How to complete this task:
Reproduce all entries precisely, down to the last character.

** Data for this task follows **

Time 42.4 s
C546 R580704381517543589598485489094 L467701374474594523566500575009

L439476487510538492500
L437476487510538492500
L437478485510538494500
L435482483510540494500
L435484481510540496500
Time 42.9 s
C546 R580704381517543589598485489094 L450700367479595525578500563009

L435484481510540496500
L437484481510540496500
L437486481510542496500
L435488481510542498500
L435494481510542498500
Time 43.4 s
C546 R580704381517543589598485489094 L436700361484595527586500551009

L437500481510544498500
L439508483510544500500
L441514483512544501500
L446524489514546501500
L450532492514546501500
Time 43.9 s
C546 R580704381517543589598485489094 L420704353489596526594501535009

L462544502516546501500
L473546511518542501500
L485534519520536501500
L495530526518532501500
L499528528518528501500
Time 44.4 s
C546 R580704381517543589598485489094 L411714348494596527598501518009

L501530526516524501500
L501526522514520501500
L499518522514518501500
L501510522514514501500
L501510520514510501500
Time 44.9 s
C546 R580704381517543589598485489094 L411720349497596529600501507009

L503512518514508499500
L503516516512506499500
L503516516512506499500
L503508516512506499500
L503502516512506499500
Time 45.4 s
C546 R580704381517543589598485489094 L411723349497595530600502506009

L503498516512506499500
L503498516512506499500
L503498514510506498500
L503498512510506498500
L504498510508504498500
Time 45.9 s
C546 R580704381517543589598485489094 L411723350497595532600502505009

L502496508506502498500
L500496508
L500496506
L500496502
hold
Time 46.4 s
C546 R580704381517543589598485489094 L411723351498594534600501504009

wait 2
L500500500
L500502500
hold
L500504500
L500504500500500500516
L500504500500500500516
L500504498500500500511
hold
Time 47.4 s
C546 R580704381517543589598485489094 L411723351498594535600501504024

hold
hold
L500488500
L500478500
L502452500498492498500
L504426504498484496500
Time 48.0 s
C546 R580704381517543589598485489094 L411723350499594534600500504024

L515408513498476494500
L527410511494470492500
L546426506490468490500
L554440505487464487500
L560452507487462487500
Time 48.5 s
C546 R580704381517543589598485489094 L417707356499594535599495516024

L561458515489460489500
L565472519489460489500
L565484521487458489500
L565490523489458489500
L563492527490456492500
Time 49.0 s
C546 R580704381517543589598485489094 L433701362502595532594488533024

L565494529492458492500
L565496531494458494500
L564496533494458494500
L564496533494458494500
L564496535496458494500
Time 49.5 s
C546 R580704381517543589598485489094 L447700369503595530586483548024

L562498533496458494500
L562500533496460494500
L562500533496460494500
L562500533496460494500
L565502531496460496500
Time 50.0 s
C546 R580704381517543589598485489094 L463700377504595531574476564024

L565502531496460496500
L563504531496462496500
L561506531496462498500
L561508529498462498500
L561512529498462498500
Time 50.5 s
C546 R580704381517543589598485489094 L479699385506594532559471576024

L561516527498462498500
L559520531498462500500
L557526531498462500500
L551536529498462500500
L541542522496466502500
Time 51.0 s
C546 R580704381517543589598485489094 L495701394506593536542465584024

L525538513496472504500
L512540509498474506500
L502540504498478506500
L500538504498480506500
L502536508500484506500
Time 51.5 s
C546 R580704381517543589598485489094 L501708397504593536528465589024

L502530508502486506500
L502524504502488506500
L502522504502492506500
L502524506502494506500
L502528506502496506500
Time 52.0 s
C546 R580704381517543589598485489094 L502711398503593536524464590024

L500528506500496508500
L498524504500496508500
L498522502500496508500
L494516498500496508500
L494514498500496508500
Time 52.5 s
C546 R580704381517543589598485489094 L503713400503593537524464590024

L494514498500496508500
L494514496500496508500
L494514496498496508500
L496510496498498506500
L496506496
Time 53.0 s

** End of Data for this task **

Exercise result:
Time 42.4 s
C546 R580704381517543589598485489094 L467701374474594523566500575009

L439476487510538492500
L437476487510538492500
L437478485510538494500
L435482483510540494500
L435484481510540496500
Time 42.9 s
C546 R580704381517543589598485489094 L450700367479595525578500563009

L435484481510540496500
L437484481510540496500
L437486481510542496500
L435488481510542498500
L435494481510542498500
Time 43.4 s
C546 R580704381517543589598485489094 L436700361484595527586500551009

L437500481510544498500
L439508483510544500500
L441514483512544501500
L446524489514546501500
L450532492514546501500
Time 43.9 s
C546 R580704381517543589598485489094 L420704353489596526594501535009

L462544502516546501500
L473546511518542501500
L485534519520536501500
L495530526518532501500
L499528528518528501500
Time 44.4 s
C546 R580704381517543589598485489094 L411714348494596527598501518009

L501530526516524501500
L501526522514520501500
L499518522514518501500
L501510522514514501500
L501510520514510501500
Time 44.9 s
C546 R580704381517543589598485489094 L411720349497596529600501507009

L503512518514508499500
L503516516512506499500
L503516516512506499500
L503508516512506499500
L503502516512506499500
Time 45.4 s
C546 R580704381517543589598485489094 L411723349497595530600502506009

L503498516512506499500
L503498516512506499500
L503498514510506498500
L503498512510506498500
L504498510508504498500
Time 45.9 s
C546 R580704381517543589598485489094 L411723350497595532600502505009

L502496508506502498500
L500496508
L500496506
L500496502
hold
Time 46.4 s
C546 R580704381517543589598485489094 L411723351498594534600501504009

wait 2
L500500500
L500502500
hold
L500504500
L500504500500500500516
L500504500500500500516
L500504498500500500511
hold
Time 47.4 s
C546 R580704381517543589598485489094 L411723351498594535600501504024

hold
hold
L500488500
L500478500
L502452500498492498500
L504426504498484496500
Time 48.0 s
C546 R580704381517543589598485489094 L411723350499594534600500504024

L515408513498476494500
L527410511494470492500
L546426506490468490500
L554440505487464487500
L560452507487462487500
Time 48.5 s
C546 R580704381517543589598485489094 L417707356499594535599495516024

L561458515489460489500
L565472519489460489500
L565484521487458489500
L565490523489458489500
L563492527490456492500
Time 49.0 s
C546 R580704381517543589598485489094 L433701362502595532594488533024

L565494529492458492500
L565496531494458494500
L564496533494458494500
L564496533494458494500
L564496535496458494500
Time 49.5 s
C546 R580704381517543589598485489094 L447700369503595530586483548024

L562498533496458494500
L562500533496460494500
L562500533496460494500
L562500533496460494500
L565502531496460496500
Time 50.0 s
C546 R580704381517543589598485489094 L463700377504595531574476564024

L565502531496460496500
L563504531496462496500
L561506531496462498500
L561508529498462498500
L561512529498462498500
Time 50.5 s
C546 R580704381517543589598485489094 L479699385506594532559471576024

L561516527498462498500
L559520531498462500500
L557526531498462500500
L551536529498462500500
L541542522496466502500
Time 51.0 s
C546 R580704381517543589598485489094 L495701394506593536542465584024

L525538513496472504500
L512540509498474506500
L502540504498478506500
L500538504498480506500
L502536508500484506500
Time 51.5 s
C546 R580704381517543589598485489094 L501708397504593536528465589024

L502530508502486506500
L502524504502488506500
L502522504502492506500
L502524506502494506500
L502528506502496506500
Time 52.0 s
C546 R580704381517543589598485489094 L502711398503593536524464590024

L500528506500496508500
L498524504500496508500
L498522502500496508500
L494516498500496508500
L494514498500496508500
Time 52.5 s
C546 R580704381517543589598485489094 L503713400503593537524464590024

L494514498500496508500
L494514496500496508500
L494514496498496508500
L496510496498498506500
L496506496
Time 53.0 s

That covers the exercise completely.